La carretera estaba casi desierta, a excepción de uno que otro auto ocasional en el carril contrario cada ciertos kilómetros. Las luces pasaban rápido, como estrellas fugaces, a Ale le recordaban la vida ajetreada en la ciudad, todos corriendo a realizar sus actividades día con día sin apreciar el camino y las cosas a su alrededor. 

La luz de la luna se asomaba deslumbrante y bella del lado izquierdo iluminando el rostro de su madre, resaltando ese ojo morado y el enorme corte fresco en su mejilla. Ambas escuchaban algo de música, los altavoces suenan en el fondo como una canción de cuna.
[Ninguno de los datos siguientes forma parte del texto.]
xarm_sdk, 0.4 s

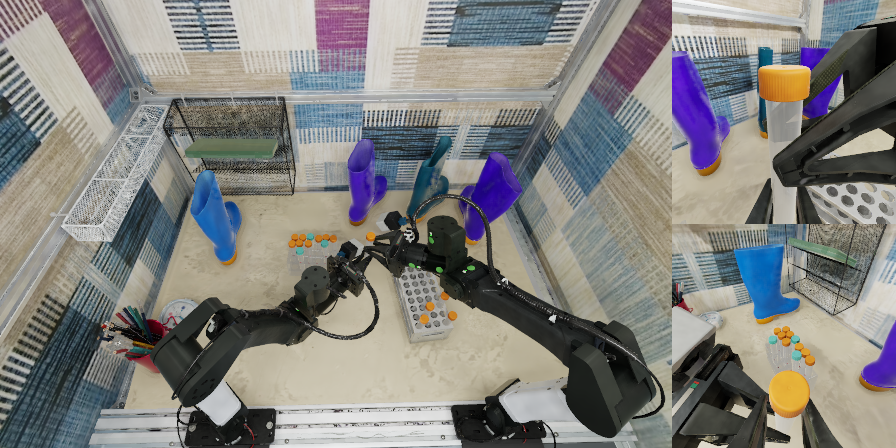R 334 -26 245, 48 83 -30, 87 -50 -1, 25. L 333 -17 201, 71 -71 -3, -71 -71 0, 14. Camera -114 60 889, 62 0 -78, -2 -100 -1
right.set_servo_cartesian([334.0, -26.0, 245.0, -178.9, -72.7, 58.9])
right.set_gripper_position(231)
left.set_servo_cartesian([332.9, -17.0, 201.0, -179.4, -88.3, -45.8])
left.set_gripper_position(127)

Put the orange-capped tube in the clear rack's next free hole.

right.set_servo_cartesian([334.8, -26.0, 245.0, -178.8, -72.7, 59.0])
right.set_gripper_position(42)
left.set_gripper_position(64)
Los lentes de Ale estaban tan sucios que no lograba ver con claridad las brillantes luces de la carretera. Moría de sueño, pero tenía la enorme responsabilidad de no quedarse dormida para asegurarse de que su madre no se saliera del camino ya que iba tan nerviosa que las manos le temblaban aferradas al volante y tenía la mirada fija, perdida en el asfalto. Sabía que tenía ganas de llorar, pero no lo haría porque quería ser fuerte frente a ella. 

A pesar de todo lo que había ocurrido esa noche, Ale sabía que sus vidas estaban a punto de cambiar para siempre, no podía ni imaginar el hermoso futuro que tendría al lado de su madre sin más gritos y llantos cada noche, sin embargo, no lograba despegarse de la idea de disfrutar el momento y dejar de pensar en la maravillosa vida que les esperaba,  algo dentro de ella se lo decía, así que finalmente se puso cómoda en el asiento del copiloto mientras observaba las señales pasar como ráfagas a los costados y seguía con la mirada la luz blanca  discontinua del centro. 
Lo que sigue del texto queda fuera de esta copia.